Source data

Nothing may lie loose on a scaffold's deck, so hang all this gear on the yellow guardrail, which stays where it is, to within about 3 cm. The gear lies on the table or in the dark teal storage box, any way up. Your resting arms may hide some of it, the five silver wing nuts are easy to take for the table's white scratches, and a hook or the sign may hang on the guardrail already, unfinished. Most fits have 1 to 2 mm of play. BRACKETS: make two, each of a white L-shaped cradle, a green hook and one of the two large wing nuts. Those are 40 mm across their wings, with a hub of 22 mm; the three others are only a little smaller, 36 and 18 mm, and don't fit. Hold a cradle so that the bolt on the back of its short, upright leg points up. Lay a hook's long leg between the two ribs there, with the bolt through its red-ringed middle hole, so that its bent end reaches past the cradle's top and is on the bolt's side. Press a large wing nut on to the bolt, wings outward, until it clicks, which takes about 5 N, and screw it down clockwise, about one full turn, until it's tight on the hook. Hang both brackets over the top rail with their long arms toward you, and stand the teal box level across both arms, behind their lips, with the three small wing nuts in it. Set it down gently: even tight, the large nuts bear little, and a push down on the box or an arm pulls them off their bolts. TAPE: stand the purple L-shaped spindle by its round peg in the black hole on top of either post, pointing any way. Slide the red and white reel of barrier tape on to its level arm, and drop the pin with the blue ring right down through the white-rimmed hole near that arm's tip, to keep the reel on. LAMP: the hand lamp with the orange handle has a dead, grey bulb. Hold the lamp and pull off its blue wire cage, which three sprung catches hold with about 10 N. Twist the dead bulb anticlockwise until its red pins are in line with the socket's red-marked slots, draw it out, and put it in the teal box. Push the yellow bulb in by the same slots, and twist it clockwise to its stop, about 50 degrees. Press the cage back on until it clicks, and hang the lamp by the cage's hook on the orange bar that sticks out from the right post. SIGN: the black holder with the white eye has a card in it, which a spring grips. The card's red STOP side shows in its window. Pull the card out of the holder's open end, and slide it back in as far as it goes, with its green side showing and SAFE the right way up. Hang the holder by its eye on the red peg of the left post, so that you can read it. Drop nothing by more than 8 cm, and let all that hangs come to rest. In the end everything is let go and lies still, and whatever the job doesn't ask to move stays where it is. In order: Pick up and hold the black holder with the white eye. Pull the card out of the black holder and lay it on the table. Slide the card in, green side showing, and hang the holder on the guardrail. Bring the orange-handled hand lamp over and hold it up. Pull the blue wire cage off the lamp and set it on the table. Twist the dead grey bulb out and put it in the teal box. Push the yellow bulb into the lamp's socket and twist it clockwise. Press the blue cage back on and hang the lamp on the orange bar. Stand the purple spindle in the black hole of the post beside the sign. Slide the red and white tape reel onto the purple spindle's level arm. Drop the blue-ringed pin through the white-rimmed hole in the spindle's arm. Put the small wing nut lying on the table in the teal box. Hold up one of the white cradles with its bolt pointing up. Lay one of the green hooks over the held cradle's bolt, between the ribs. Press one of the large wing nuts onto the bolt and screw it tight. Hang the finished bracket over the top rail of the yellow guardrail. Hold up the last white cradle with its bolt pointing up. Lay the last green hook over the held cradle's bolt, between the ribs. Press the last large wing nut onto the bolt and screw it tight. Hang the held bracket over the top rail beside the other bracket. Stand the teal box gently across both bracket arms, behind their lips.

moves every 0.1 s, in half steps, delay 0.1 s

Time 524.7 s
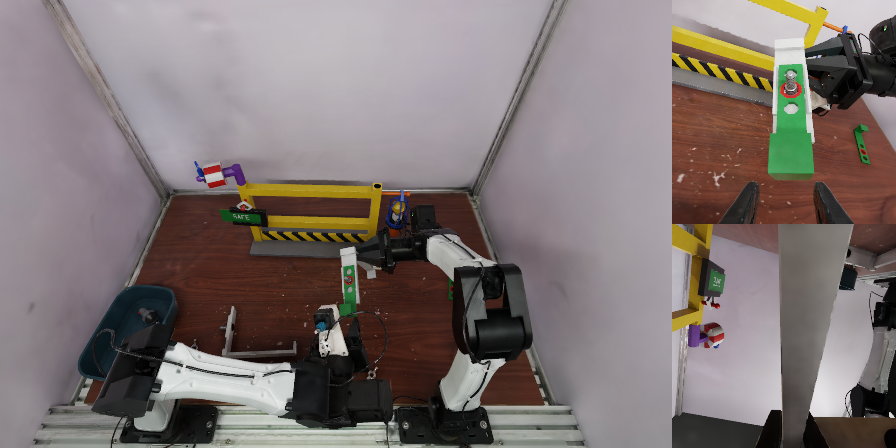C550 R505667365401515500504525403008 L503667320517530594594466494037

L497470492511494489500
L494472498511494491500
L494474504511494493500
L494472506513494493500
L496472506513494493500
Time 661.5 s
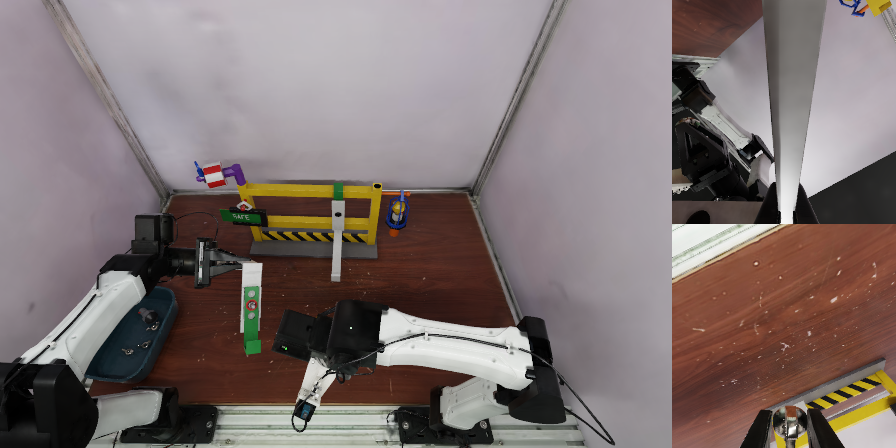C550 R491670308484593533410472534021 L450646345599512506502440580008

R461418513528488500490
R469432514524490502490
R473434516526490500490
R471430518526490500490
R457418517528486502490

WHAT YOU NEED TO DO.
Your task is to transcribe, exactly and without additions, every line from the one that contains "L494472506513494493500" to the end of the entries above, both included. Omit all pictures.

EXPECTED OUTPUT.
L494472506513494493500
L496472506513494493500
Time 661.5 s
C550 R491670308484593533410472534021 L450646345599512506502440580008

R461418513528488500490
R469432514524490502490
R473434516526490500490
R471430518526490500490
R457418517528486502490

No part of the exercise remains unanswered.